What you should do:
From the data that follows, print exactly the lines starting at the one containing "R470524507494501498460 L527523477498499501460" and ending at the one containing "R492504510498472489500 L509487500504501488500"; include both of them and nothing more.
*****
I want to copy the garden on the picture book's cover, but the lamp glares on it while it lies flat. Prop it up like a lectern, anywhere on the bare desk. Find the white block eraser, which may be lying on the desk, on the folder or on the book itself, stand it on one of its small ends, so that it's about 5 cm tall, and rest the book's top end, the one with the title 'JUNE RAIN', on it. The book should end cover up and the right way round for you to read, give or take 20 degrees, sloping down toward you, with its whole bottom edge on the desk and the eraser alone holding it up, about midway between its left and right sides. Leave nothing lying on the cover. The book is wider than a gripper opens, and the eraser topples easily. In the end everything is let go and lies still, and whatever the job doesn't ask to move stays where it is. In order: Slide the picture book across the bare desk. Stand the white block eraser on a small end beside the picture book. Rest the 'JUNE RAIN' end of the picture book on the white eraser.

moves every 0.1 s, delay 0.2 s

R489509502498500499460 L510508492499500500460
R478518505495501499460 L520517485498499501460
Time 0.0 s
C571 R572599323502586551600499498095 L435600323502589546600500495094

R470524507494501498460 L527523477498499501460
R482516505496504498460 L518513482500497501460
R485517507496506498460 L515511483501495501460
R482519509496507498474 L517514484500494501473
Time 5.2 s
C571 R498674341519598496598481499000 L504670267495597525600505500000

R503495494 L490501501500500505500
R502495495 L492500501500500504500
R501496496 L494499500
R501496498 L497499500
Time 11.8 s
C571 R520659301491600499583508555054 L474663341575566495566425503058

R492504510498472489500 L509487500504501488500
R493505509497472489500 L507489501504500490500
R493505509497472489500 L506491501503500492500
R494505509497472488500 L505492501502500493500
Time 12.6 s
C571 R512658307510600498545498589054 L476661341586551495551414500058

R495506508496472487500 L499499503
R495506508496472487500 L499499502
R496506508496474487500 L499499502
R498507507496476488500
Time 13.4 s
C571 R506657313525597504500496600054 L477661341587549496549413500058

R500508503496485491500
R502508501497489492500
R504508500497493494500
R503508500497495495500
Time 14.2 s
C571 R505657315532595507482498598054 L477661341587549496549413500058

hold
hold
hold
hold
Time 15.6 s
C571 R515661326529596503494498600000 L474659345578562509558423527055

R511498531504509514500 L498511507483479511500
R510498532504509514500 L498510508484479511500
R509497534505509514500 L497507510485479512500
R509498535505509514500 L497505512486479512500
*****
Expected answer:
R470524507494501498460 L527523477498499501460
R482516505496504498460 L518513482500497501460
R485517507496506498460 L515511483501495501460
R482519509496507498474 L517514484500494501473
Time 5.2 s
C571 R498674341519598496598481499000 L504670267495597525600505500000

R503495494 L490501501500500505500
R502495495 L492500501500500504500
R501496496 L494499500
R501496498 L497499500
Time 11.8 s
C571 R520659301491600499583508555054 L474663341575566495566425503058

R492504510498472489500 L509487500504501488500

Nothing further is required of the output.